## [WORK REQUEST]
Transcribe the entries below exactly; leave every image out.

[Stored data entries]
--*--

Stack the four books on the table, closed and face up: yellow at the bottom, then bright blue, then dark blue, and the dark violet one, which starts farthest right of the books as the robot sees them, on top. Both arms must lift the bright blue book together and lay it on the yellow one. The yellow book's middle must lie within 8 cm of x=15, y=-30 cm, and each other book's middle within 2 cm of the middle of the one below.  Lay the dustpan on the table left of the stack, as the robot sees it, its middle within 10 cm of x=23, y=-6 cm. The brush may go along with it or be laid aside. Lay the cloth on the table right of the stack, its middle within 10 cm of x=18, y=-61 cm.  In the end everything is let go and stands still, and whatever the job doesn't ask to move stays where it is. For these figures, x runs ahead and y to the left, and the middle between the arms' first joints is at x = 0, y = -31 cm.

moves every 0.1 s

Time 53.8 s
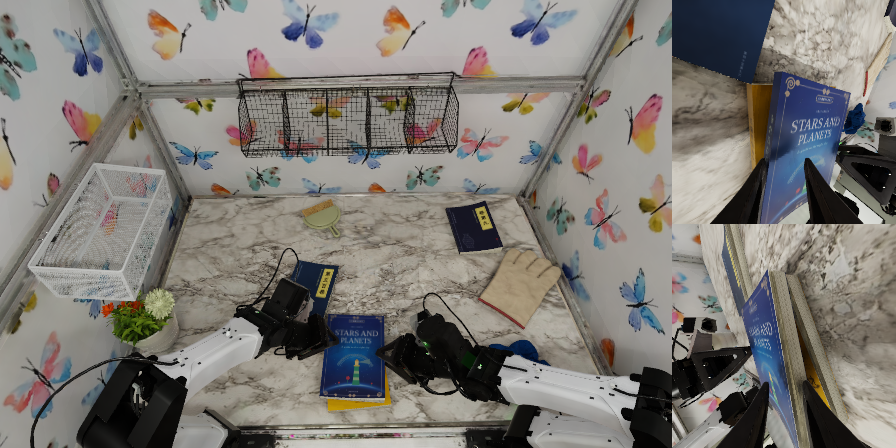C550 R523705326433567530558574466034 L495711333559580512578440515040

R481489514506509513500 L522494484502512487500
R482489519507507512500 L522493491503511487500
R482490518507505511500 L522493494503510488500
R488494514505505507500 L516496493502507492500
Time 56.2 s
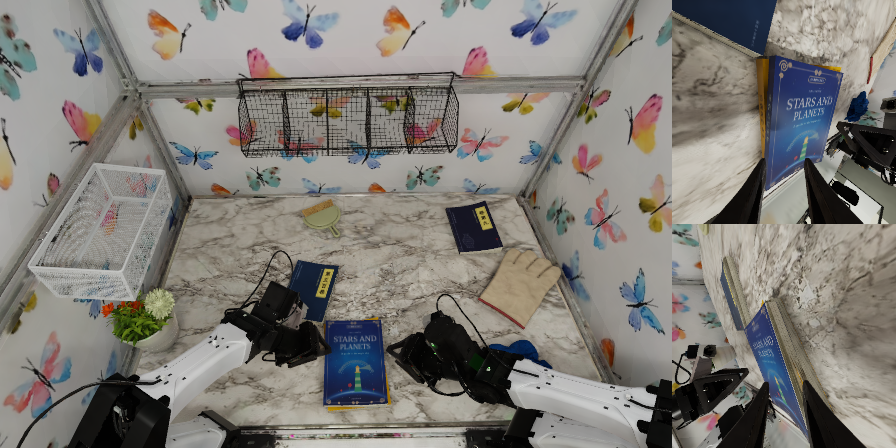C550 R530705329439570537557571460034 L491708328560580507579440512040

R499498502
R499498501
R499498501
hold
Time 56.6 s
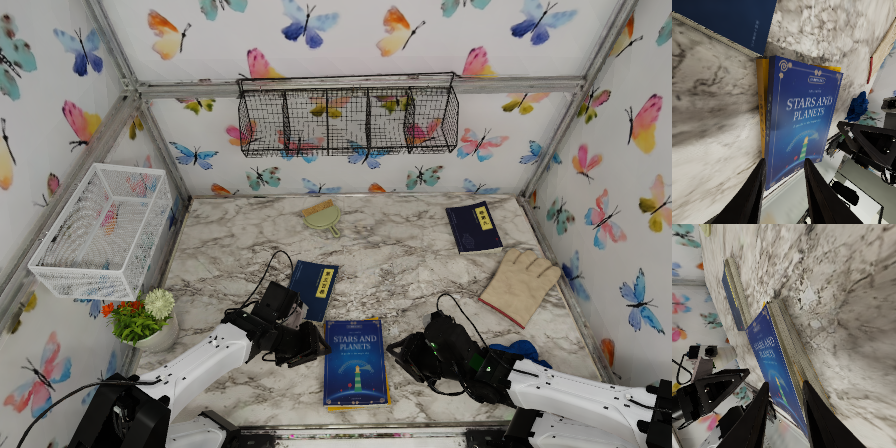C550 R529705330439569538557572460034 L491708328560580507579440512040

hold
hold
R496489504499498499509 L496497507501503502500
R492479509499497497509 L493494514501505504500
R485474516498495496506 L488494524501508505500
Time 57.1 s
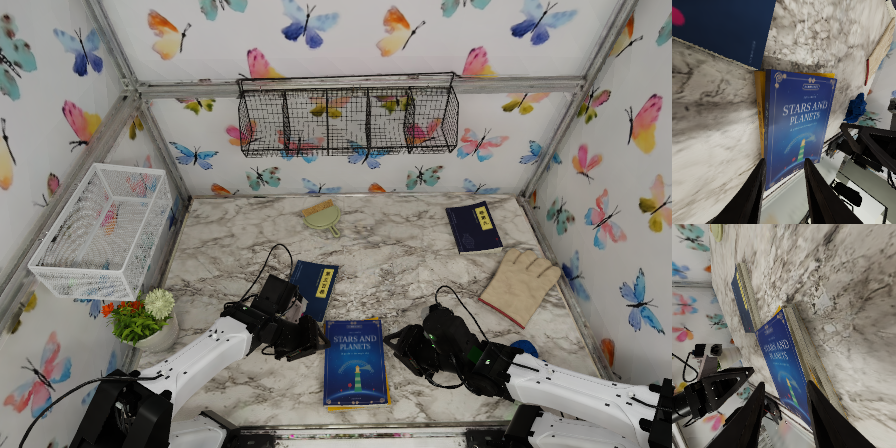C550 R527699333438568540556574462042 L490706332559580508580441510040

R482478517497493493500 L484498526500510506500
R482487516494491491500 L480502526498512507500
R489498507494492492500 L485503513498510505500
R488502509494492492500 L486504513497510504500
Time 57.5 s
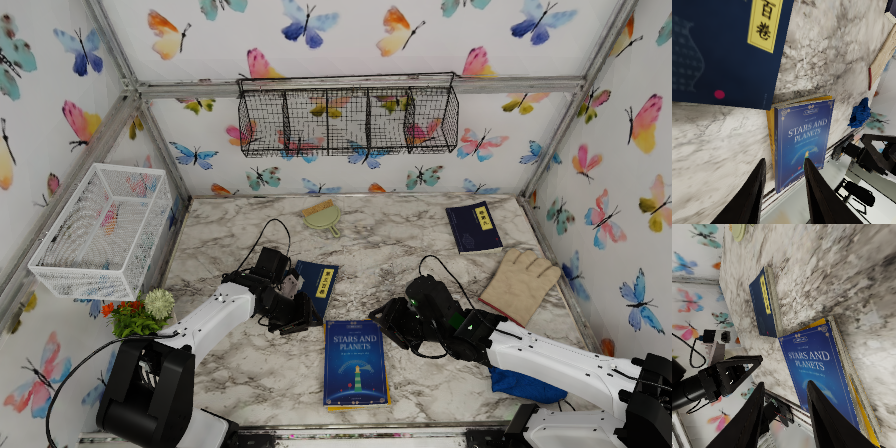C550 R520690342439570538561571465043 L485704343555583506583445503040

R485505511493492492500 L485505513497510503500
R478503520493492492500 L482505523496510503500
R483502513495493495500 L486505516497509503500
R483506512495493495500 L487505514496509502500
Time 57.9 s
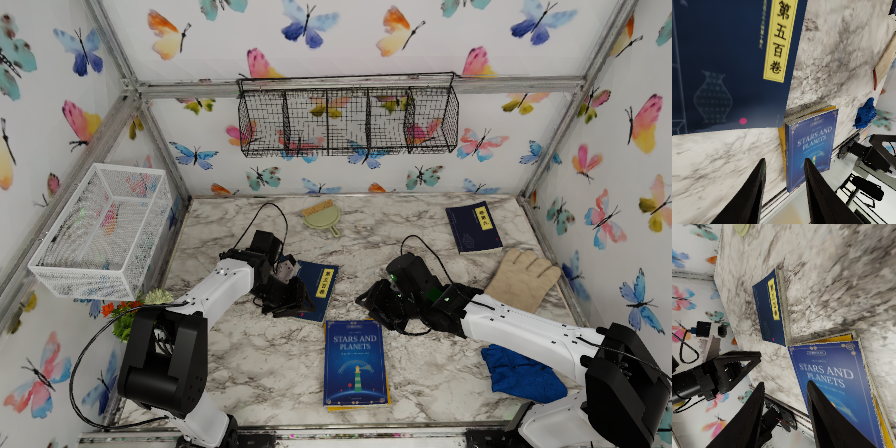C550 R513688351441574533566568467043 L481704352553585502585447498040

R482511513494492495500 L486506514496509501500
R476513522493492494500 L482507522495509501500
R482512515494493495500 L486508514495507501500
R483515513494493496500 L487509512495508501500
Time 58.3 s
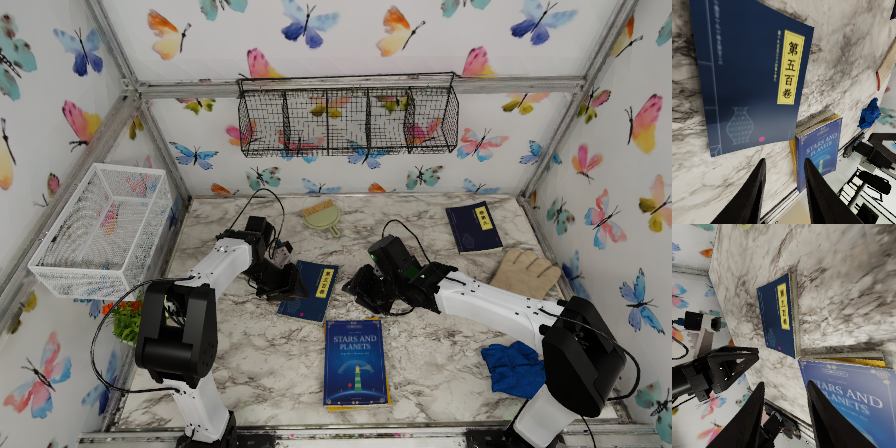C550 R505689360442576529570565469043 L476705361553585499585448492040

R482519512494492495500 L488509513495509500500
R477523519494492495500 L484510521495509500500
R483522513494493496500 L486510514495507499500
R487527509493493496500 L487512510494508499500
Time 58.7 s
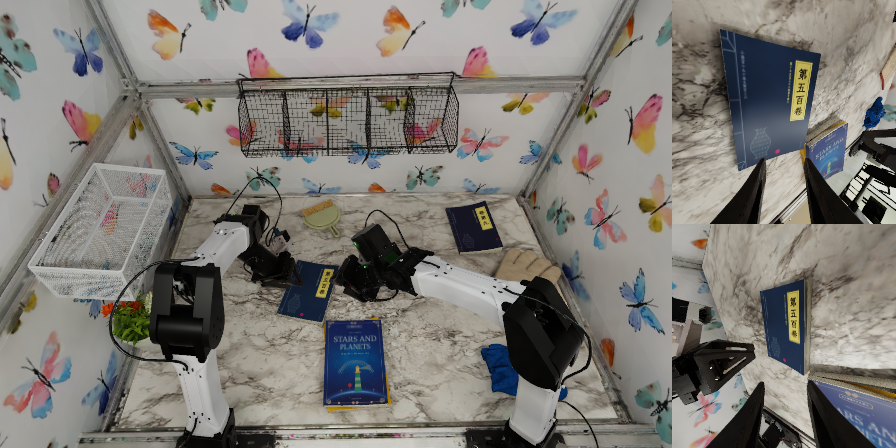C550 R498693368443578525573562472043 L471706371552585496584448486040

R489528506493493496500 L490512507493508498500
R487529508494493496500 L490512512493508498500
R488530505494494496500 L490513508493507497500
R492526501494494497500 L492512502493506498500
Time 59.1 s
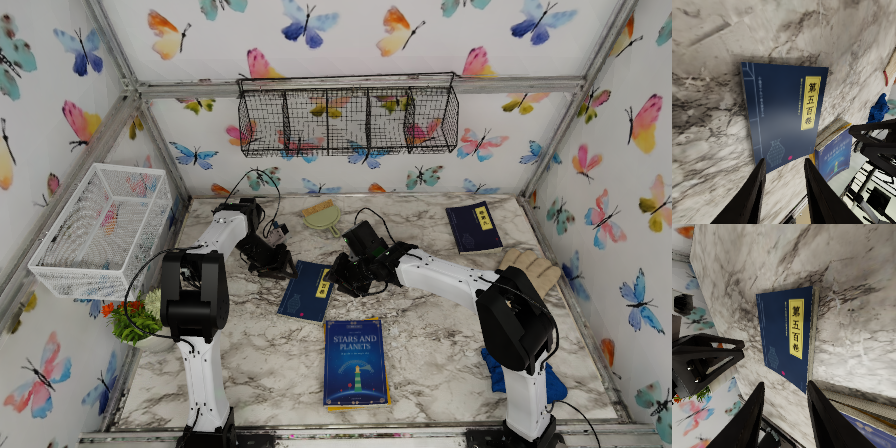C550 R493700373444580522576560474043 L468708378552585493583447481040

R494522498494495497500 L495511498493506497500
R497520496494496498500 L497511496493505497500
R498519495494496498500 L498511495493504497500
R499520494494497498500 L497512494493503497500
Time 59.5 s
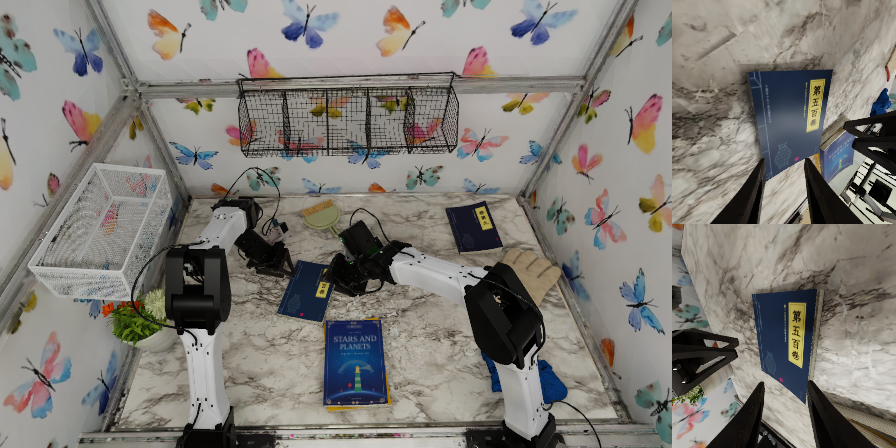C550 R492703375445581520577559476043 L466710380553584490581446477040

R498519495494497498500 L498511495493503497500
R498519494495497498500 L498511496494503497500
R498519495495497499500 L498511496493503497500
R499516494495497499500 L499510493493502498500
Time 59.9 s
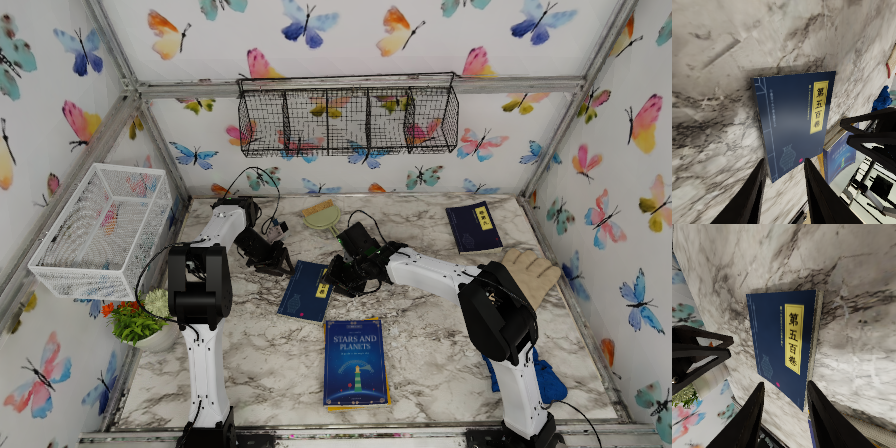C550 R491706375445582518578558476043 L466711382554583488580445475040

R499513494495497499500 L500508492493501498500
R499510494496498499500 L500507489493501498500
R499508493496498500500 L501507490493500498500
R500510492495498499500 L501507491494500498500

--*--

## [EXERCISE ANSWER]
Stack the four books on the table, closed and face up: yellow at the bottom, then bright blue, then dark blue, and the dark violet one, which starts farthest right of the books as the robot sees them, on top. Both arms must lift the bright blue book together and lay it on the yellow one. The yellow book's middle must lie within 8 cm of x=15, y=-30 cm, and each other book's middle within 2 cm of the middle of the one below.  Lay the dustpan on the table left of the stack, as the robot sees it, its middle within 10 cm of x=23, y=-6 cm. The brush may go along with it or be laid aside. Lay the cloth on the table right of the stack, its middle within 10 cm of x=18, y=-61 cm.  In the end everything is let go and stands still, and whatever the job doesn't ask to move stays where it is. For these figures, x runs ahead and y to the left, and the middle between the arms' first joints is at x = 0, y = -31 cm.

moves every 0.1 s

Time 53.8 s
C550 R523705326433567530558574466034 L495711333559580512578440515040

R481489514506509513500 L522494484502512487500
R482489519507507512500 L522493491503511487500
R482490518507505511500 L522493494503510488500
R488494514505505507500 L516496493502507492500
Time 56.2 s
C550 R530705329439570537557571460034 L491708328560580507579440512040

R499498502
R499498501
R499498501
hold
Time 56.6 s
C550 R529705330439569538557572460034 L491708328560580507579440512040

hold
hold
R496489504499498499509 L496497507501503502500
R492479509499497497509 L493494514501505504500
R485474516498495496506 L488494524501508505500
Time 57.1 s
C550 R527699333438568540556574462042 L490706332559580508580441510040

R482478517497493493500 L484498526500510506500
R482487516494491491500 L480502526498512507500
R489498507494492492500 L485503513498510505500
R488502509494492492500 L486504513497510504500
Time 57.5 s
C550 R520690342439570538561571465043 L485704343555583506583445503040

R485505511493492492500 L485505513497510503500
R478503520493492492500 L482505523496510503500
R483502513495493495500 L486505516497509503500
R483506512495493495500 L487505514496509502500
Time 57.9 s
C550 R513688351441574533566568467043 L481704352553585502585447498040

R482511513494492495500 L486506514496509501500
R476513522493492494500 L482507522495509501500
R482512515494493495500 L486508514495507501500
R483515513494493496500 L487509512495508501500
Time 58.3 s
C550 R505689360442576529570565469043 L476705361553585499585448492040

R482519512494492495500 L488509513495509500500
R477523519494492495500 L484510521495509500500
R483522513494493496500 L486510514495507499500
R487527509493493496500 L487512510494508499500
Time 58.7 s
C550 R498693368443578525573562472043 L471706371552585496584448486040

R489528506493493496500 L490512507493508498500
R487529508494493496500 L490512512493508498500
R488530505494494496500 L490513508493507497500
R492526501494494497500 L492512502493506498500
Time 59.1 s
C550 R493700373444580522576560474043 L468708378552585493583447481040

R494522498494495497500 L495511498493506497500
R497520496494496498500 L497511496493505497500
R498519495494496498500 L498511495493504497500
R499520494494497498500 L497512494493503497500
Time 59.5 s
C550 R492703375445581520577559476043 L466710380553584490581446477040

R498519495494497498500 L498511495493503497500
R498519494495497498500 L498511496494503497500
R498519495495497499500 L498511496493503497500
R499516494495497499500 L499510493493502498500
Time 59.9 s
C550 R491706375445582518578558476043 L466711382554583488580445475040

R499513494495497499500 L500508492493501498500
R499510494496498499500 L500507489493501498500
R499508493496498500500 L501507490493500498500
R500510492495498499500 L501507491494500498500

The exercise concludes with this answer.